There’s no shortage of screens in today’s cabin concepts. What’s emerging now is the next layer: data-driven IFE (In-Flight Entertainment) systems that mirror the fluidity of Apple CarPlay, combined with high-speed connectivity and onboard analytics.

But the real shift is backstage. A few tech suppliers are beginning to talk about how aggregated passenger data, done ethically, can drive operational efficiencies, inform predictive maintenance, and even empower crew decision-making. It’s early, but it’s coming.

A touch of the eclectic

Uniformity is out. Texture is in. Across the expo, we saw a clear move away from the “premium beige” of corporate aviation. In its place: randomized fabrics, unexpected colorways, and pattern-rich solid surfaces that break the monotony without overwhelming the senses.

It’s a subtle form of rebellion, a return to personality in spaces that have long prioritized neutrality. And it reflects what’s happening across other industries too: a desire for interiors that feel less generic, more human.

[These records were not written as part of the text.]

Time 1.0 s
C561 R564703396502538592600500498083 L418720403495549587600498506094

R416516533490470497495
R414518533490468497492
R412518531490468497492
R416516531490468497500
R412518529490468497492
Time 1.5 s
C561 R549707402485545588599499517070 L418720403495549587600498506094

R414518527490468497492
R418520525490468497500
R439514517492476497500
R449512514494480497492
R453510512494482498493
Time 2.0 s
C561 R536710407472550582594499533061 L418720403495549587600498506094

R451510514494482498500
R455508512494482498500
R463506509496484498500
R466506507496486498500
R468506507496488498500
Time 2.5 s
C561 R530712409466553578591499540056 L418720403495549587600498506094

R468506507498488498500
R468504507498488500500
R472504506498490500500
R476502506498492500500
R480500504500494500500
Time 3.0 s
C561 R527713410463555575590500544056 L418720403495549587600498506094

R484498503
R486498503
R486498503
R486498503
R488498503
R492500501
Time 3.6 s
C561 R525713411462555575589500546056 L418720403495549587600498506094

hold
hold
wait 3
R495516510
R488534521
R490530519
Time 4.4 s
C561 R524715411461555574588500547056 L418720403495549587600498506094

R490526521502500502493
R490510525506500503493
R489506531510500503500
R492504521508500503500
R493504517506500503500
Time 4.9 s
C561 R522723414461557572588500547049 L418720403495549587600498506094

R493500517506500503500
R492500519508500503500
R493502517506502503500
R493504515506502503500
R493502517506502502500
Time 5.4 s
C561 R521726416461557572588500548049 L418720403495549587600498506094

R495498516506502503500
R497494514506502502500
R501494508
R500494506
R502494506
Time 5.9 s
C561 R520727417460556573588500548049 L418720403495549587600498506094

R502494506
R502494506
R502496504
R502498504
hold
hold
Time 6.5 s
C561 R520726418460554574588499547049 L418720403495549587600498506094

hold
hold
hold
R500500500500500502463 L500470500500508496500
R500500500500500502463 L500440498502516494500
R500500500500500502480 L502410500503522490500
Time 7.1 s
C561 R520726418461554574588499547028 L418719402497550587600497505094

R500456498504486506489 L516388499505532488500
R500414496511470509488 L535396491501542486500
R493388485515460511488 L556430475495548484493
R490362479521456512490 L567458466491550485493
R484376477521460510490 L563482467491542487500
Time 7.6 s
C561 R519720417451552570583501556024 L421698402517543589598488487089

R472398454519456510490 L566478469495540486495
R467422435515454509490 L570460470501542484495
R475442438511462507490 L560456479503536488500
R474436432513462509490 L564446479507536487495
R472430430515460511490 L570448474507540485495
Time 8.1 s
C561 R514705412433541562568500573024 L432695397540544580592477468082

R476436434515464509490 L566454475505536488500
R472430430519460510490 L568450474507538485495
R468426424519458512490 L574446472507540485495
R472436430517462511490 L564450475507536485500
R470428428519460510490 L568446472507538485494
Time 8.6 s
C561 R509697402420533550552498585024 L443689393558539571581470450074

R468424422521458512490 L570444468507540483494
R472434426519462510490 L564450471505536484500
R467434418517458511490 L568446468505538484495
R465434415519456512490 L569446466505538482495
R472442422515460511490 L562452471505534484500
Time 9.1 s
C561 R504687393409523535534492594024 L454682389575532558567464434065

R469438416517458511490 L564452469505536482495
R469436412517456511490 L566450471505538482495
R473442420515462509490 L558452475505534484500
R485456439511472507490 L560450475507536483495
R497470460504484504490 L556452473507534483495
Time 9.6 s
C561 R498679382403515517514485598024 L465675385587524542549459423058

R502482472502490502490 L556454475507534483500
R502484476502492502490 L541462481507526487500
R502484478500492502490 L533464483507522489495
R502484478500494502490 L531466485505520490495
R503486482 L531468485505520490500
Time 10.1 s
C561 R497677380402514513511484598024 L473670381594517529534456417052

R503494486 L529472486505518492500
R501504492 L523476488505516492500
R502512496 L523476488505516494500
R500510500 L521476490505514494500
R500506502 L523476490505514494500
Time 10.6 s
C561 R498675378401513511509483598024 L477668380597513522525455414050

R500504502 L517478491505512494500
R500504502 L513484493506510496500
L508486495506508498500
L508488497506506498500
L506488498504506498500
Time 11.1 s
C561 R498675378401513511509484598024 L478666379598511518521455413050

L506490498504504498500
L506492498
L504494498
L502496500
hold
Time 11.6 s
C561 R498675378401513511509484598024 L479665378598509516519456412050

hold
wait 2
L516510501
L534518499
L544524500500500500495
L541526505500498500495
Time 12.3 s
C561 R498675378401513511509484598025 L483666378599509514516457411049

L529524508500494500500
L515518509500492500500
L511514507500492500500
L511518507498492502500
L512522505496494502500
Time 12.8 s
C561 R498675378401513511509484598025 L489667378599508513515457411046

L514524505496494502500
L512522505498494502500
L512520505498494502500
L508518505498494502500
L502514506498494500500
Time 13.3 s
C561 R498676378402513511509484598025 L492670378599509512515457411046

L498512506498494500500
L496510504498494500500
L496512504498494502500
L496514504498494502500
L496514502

The return of maximalism, quietly

At the other end of the scale, Airbus premiered its First Class Master Suite for the A350-1000. Calling it a suite is an understatement, it’s more apartment than seat. What’s most compelling isn’t the luxury or the tech, but the restraint. The concept is analogue-first, giving space to physical experience and light, while using wraparound digital displays to shape ambient moods, rather than dominate the cabin.

It’s a reminder that innovation doesn’t always need to shout. Sometimes it can simply create space for presence.

What we take away

Aviation has always been driven by performance. But now, performance is being redefined, not just in terms of weight, speed, or cost, but in the ability to evoke emotion, inclusivity, and identity. From sustainable surfaces to data platforms, from eVTOL challenges to first-class ambition, AIX 2025 showed a sector that’s beginning to ask better questions.

And at Mormedi, we believe that’s the most exciting kind of progress.

Not just new materials.
Not just new cabins.
But new mindsets.

Ones that see design not as a final layer, but as the connective tissue between vision, execution, and experience.